WO 97/07266 describes the treatment of a lyocell fiber with an acetous 0.5% chitosan solution.
In WO 2004/007818, in addition to the incorporation of a chitosonium polymer into lyocell fibers, also the treatment of never-dried lyocell fibers with the solution or suspension of a chitosonium polymer is described. It has been shown that said process is suitable only for the treatment of never-dried lyocell fibers.
The term “never-dried” thereby describes the state of a freshly spun fiber which has not yet been subjected to a drying step.
A treatment of fiber types other than lyocell fibers in the never-dried state is not possible by means of the process according to WO 2004/007818.
It is the object of the present invention to provide a process for the treatment of cellulosic molded bodies which does not exhibit the above-mentioned problems of incorporating chitosan into fibers and which is suitable for different types of cellulosic fibers, in the dried as well as in the never-dried state.
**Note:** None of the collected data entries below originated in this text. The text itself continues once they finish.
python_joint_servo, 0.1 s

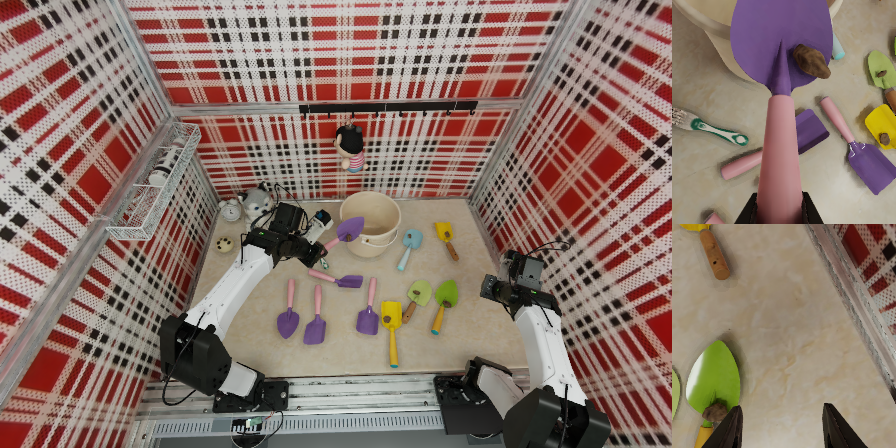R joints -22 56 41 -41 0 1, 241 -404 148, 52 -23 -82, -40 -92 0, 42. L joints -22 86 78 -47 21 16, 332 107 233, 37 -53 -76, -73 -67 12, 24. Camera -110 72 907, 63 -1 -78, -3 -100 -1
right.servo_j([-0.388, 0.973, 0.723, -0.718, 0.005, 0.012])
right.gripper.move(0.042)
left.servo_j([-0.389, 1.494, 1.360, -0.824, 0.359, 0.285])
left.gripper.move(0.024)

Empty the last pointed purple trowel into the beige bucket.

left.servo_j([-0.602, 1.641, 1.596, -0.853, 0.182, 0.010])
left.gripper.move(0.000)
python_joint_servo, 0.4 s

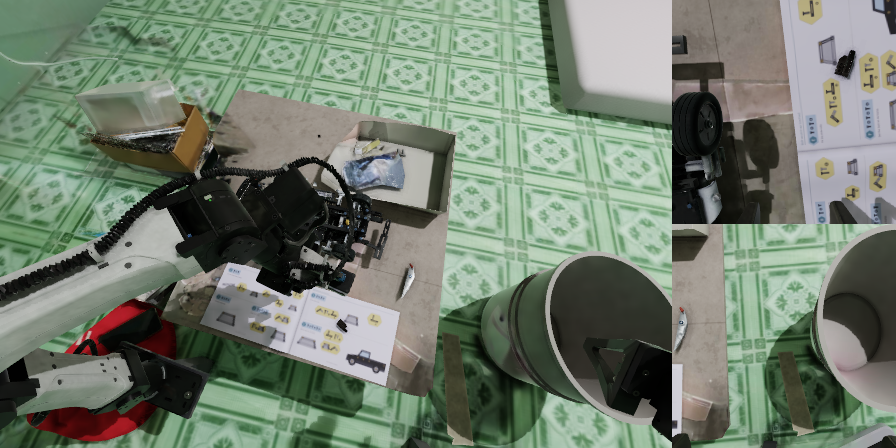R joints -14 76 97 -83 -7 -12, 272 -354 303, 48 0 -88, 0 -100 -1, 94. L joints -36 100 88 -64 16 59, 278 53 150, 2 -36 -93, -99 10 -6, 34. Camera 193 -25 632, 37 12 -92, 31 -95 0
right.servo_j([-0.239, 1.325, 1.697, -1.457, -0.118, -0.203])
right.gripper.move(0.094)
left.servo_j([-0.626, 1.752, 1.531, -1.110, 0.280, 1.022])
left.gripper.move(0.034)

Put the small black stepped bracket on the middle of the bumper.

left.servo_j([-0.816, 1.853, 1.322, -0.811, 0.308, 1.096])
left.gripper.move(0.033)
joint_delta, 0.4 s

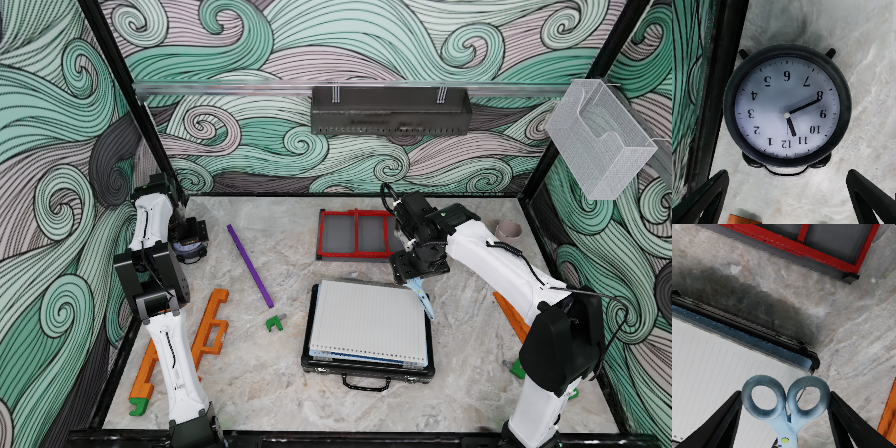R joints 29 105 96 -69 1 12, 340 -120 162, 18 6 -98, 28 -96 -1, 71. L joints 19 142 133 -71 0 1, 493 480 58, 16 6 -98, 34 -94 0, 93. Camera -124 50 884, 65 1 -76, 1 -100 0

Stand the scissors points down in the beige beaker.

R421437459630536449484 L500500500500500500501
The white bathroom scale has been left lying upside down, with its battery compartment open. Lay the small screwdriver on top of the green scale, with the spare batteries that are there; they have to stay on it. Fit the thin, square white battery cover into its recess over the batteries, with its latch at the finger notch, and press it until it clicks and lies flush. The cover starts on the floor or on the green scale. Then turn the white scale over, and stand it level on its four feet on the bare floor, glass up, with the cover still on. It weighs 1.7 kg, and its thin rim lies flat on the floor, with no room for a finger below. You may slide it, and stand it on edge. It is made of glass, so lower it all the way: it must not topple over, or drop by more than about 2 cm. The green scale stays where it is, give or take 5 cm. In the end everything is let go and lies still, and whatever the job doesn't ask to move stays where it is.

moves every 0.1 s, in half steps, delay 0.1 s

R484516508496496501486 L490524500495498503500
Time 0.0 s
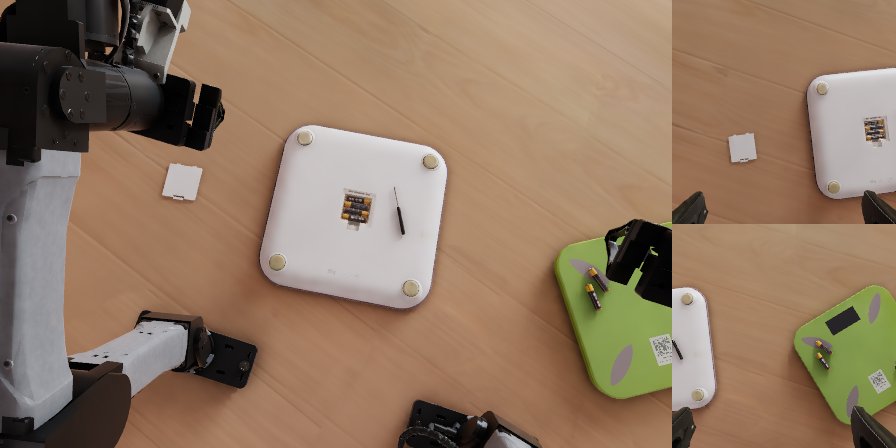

The chitosan is to be fixed in particular to the fiber surface of regenerated cellulose fibers (lyocell fibers, modal fibers, viscose fibers, polynosic fibers) preferably during the manufacturing process in such a way that the chitosan will still be present on the final product even after a number of household washings.
Said object is achieved by means of a process for the treatment of a cellulosic molded body which is characterized in that the molded body is contacted with an alkaline dispersion containing undissolved chitosan particles.
Surprisingly, it has been shown that a lasting application of chitosan onto the surface of cellulosic molded bodies is possible when the molded bodies are contacted with an alkaline dispersion containing undissolved chitosan particles. The chitosan particles are present in the dispersion preferably in a particle size of from 0.1 to 1500 μm, particularly preferably from 1 to 800 μm. The pH-value of the dispersion preferably exceeds 7, particularly preferably ranging from 9 to 11.
For a more complete understanding of the present invention and the advantages thereof, reference is made to the following descriptions, taken in conjunction with the accompanying drawings, in which:
In the literature, there is no uniform definition for the demarcation between chitin and chitosan.
For the purposes of the present invention, the term “chitin” is meant to indicate a β-1,4-bound polymer of 2-acetamido-2-desoxy-D-glucose having a degree of deacetylation of about 0%. Also for the purposes of the present invention, the term “chitosan” indicates an at least partially deacetylated β-1,4-bound polymer of 2-acetamido-2-desoxy-D-glucose.
Compared to known methods for the incorporation of chitosan, the process according to the invention has the advantage that a chitosan incorporated in the interior of the molded body is inaccessible. Only chitosan on the surface of the molded body can come into contact with the skin and thus unfold its positive effect. In order to achieve the same amount of chitosan on the surface of a molded body as with the impregnation, significantly larger amounts of chitosan must therefore be used for the incorporation.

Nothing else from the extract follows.